How Can I Save My Marriage? Part 3
This is part 3 in a multi-part series that starts here.
When I imagine divorce I see in my mind a common person balancing in the center of tightrope. They balance precariously, looking from one platform to the other, wondering which journey to make, the one towards marriage, or the one towards divorce. It is safe to assume that both routes carry risk and associated dangers and now that I think about it, neither platform is really, truly "in sight". There is a haze masking them from view.
It takes great determination for this person to stay still and maintain balance in the middle of the rope, let alone move in a direction. So there they stay, legs wobbling, airplane-arms outstretched, physically and mentally paralyzed.
How does a person in such a predicament move in any direction, let alone the one towards marriage? By process of elimination. A judgement call must be made here. One of these two paths must be the better, and therefore the other must be the worse.
If you want to save your marriage you must first believe something very unpopular and counter-cultural about divorce.
3. Believe That Divorce Is Worse
Marriages die. They don't dissolve or evaporate or otherwise disappear without a trace. They die and they leave their rotting, stinking carcass for all to see. We try to mitigate the smell with aerosol cans full of sympathetic eyes and listening ears and affirming nods but the stains are still there, plain as day, long after the haze of benign advice has evaporated without leaving streaks.
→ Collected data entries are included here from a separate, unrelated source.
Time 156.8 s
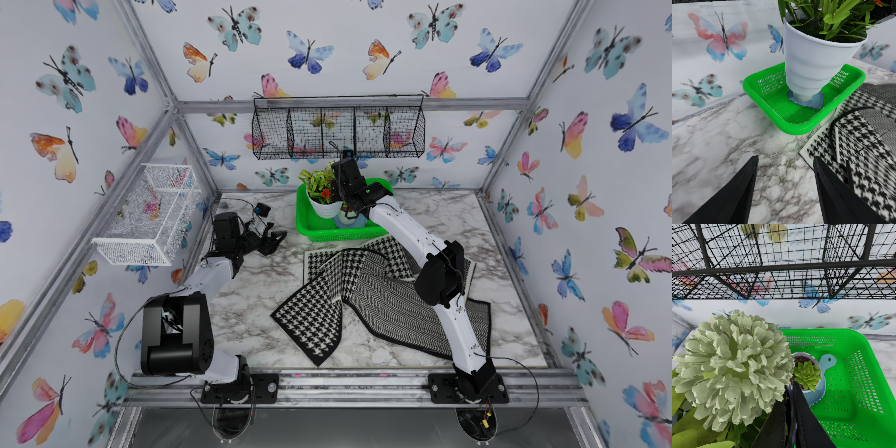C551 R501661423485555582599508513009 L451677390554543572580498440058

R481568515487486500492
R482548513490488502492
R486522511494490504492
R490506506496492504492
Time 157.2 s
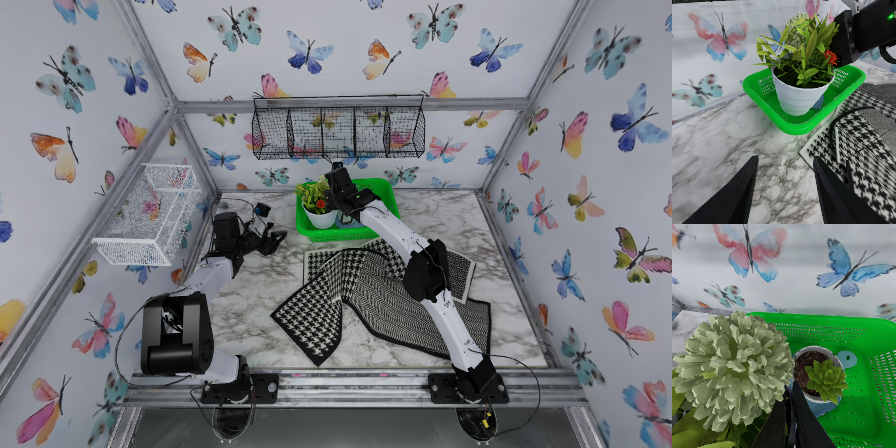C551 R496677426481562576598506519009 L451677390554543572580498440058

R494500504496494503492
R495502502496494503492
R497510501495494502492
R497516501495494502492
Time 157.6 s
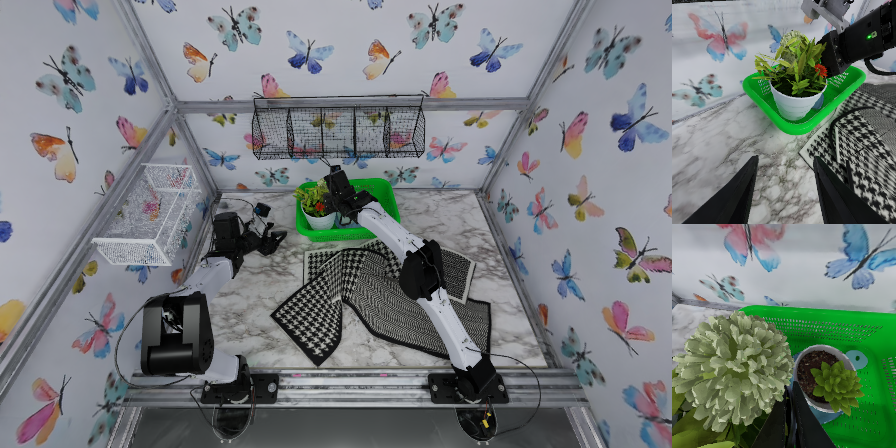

One of the noteworthy things about death is that loved ones closest to the deceased are changed forever. If you are a child of divorce, or if you are married to one, then you know this is true. There will be fallout and it will ricochet through lives like a pinball thrust down a chute and slammed mercilessly around a machine.
Again I refer to C.S. Lewis:
Christianity teaches that marriage is for life. There is, of course, a difference here between different Churches ... [but] they all regard divorce as something like cutting up a living body, as a kind of surgical operation. Some of them think the operation so violent that it cannot be done at all; others admit it as a desperate remedy in extreme cases. They are all agreed that it is more like having both your legs cut off than it is like dissolving a business partnership or even deserting a regiment. What they all disagree with is the modern view that it is a simple readjustment of partners, to be made whenever people feel they are no longer in love with one another, or when either of them falls in love with someone else.
I think most married couples fool themselves in the end. They "legally separate" and find a comfortable routine with less fighting and more harmony. First they think to themselves, "This isn't so bad." And that leads to, "It will probably look like this after the divorce, too." Those thoughts are reenforced with "Surely this is better than the hurtful words and fighting and tears before we separated!"
The fallacy here, I believe, is ignoring the reality that when you divorce you trade in one set of problems for another, while still retaining key behaviors that contributed to the divorce in the first place. And lets be realistic here, you really are gambling about which set of problems are worse. It is easy and foolish to assume that problems will be removed and that is all. It takes almost no effort to overlook the reality that divorce is not a removal at all, but actually, an exchange. In fact, divorce is a life-long trade made with insufficient information during a period of mental exhaustion and emotional duress.
How on Earth can a wise decision be made during, or immediately following, a period of such magnificent handicap?
It can't.
I have watched men and women, whom I love, sprint towards divorce and the whole time I'm thinking NO! NO! NO! Do NOT sprint towards divorce! Run the marathon of forgiveness! And grace! And love! This is not a simple readjustment of partners, don't you realize that you are about to undergo surgery and neither you, nor your loved ones in the waiting room, will ever be the same again?
In light of all this it is my argument that in most cases I've witnessed, and as a default position, divorce is nearly always the worse decision of the two.
If you are considering divorce right now please ask yourself this question. Am I trying to make things better? Or am I trying to make things easy?